In yet another embodiment, the joist cam can include an outer perimeter that is rounded, circular and/or elliptical. Optionally, the outer perimeter can include one or more teeth or projections. These projections can engage a joist and effectively bite into and grip it to prevent movement or rocking of the base relative to the board so that appropriate forces can be applied through the pusher cam.
In even another embodiment, the other joist engaging element can be in the form of a blade or edge that runs generally horizontal relative to a joist when the tool is in use. This blade can be sharpened so that it too bites into the joist when the pusher cam is moved.
In a further embodiment, the other joist engaging element, for example, the blade or edge, can be joined with a base element so that the edge is distal from the lower surface of the base. The edge can be elongated so that sufficient points of contact engage the joist to prevent the base and pusher cam from unintentionally moving out of alignment with a board that is being pushed using the tool.
In yet a further embodiment, the other joist engaging element can be in the form of one or more elongated cylinders, for example, bolts or screws projecting downward from the base.
In still a further embodiment, the pusher cam can be disposed above the base and the joist cam can be disposed below the base.
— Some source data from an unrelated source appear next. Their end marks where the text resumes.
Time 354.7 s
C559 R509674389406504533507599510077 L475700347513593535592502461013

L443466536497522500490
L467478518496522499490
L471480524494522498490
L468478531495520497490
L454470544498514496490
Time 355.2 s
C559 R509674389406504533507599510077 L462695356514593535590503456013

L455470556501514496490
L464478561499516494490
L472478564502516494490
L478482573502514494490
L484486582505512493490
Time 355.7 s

In this manner, rotation of one of these elements does not interfere with the rotation of the other. Optionally, the tool can be configured so that rotation of the pusher cam results in an opposite rotation of the joist cam.
In yet a further embodiment, the tool can be reversible so that the pusher cam may be oriented to the left or to the right of a joist to effectively push a board. This can provide enhanced access and use of the tool, particularly where a joist is close to a wall and/or difficult to access.
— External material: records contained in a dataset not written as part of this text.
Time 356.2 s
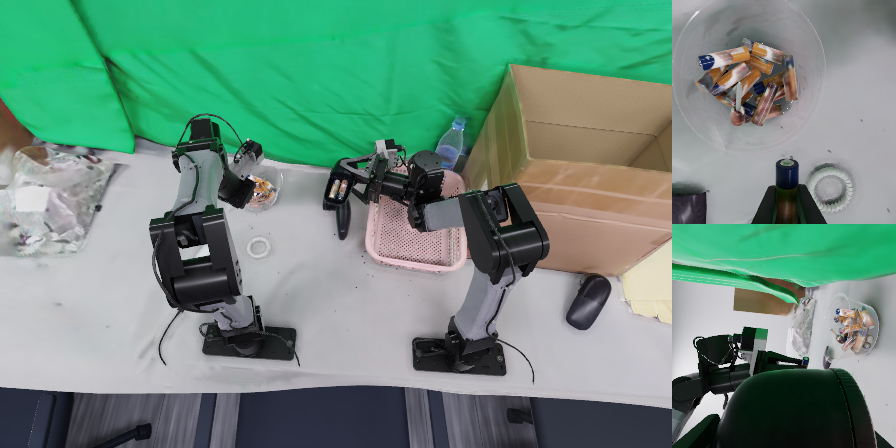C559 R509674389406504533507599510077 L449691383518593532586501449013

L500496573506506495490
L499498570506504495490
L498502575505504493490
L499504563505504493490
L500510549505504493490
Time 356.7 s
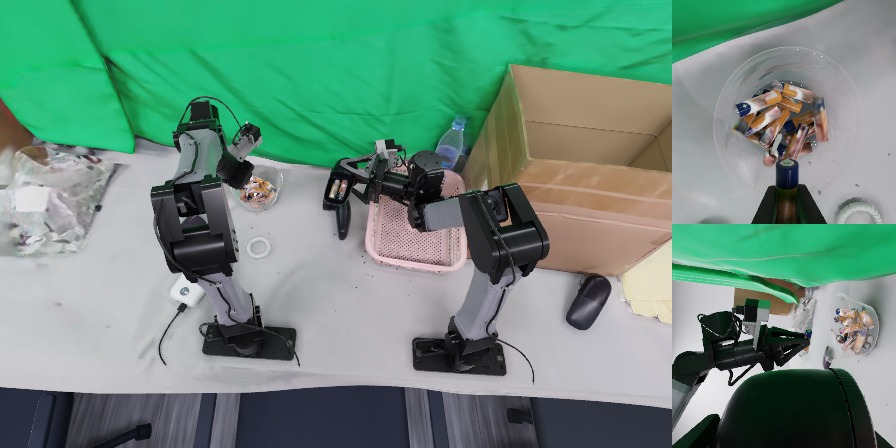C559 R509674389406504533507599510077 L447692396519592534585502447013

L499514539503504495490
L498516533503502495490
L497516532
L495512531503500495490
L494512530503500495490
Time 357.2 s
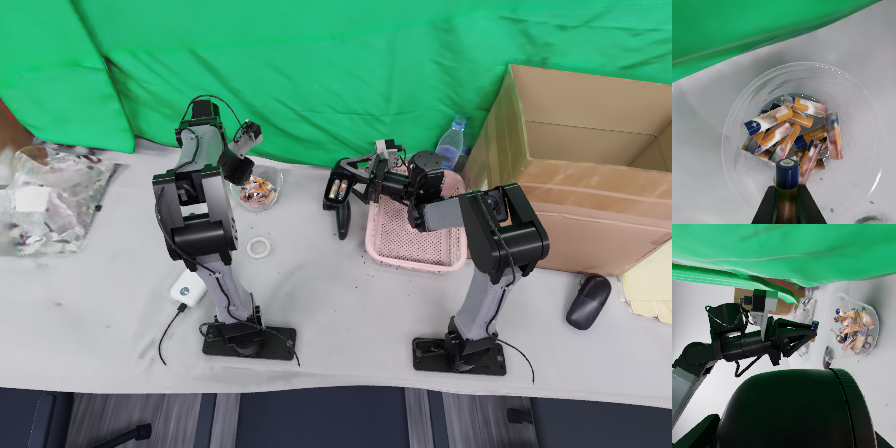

In even a further embodiment, the base and/or pusher cam can include a locking element. The locking element can be configured to secure the pusher cam in a temporarily fixed orientation relative to the base. This can effectively lock a board being pushed with the tool in a fixed orientation. For example, the board can be pushed and fixed immediately adjacent and touching another parallel board. Alternatively, the board can be spaced a particular preselected distance from the adjacent board to establish a gap of preselected dimension. In either case, a user can install a fastener into the board and/or joist using both hands, with the tool being in a hands free configuration.
In yet a further embodiment, the base, pusher cam, joist cam and secondary joist engaging element can be configured so that the pusher cam can push a board while maintaining an area adjacent and above the joist of sufficient size for a user to install a fastener through the side, edge and/or a corner of the board being pushed by the pusher cam.
The current embodiments of the carpentry tool herein provide a simple and effective device that can be used to dynamically push and place boards, over joists, flooring and other substrates. The tool can be operated one handed so that a user is free to utilize another hand to install a fastener while a board is being pushed with the tool. Where the tool includes a lock element, or where the pusher cam and lever are fully rotated, both the user's hands can be free while the tool holds a board. Thus, the user can use both hands to install a fastener while the tool holds the board in a desired configuration. The tool also is able to fit different size joists yet still effectively lock the base and remainder of tool in fixed relation to the same as the pusher cam engages a board. The tool can provide variable clamping to effectively clamp or grip a joist and provide a solid foundation for pushing the board using the pusher cam. With the lock, and the configuration of the pusher cam relative to the base, a user can lock the pusher cam in a number of positions to provide a gap of various dimensions between adjacent boards. This can provide significant gap variability. Further, when the joist cam and secondary joist engaging element are included, these components can effectively lock the base and remainder of the tool in a relatively fixed position to prevent rocking of the tool when forces are applied to the pusher cam and the board being pushed.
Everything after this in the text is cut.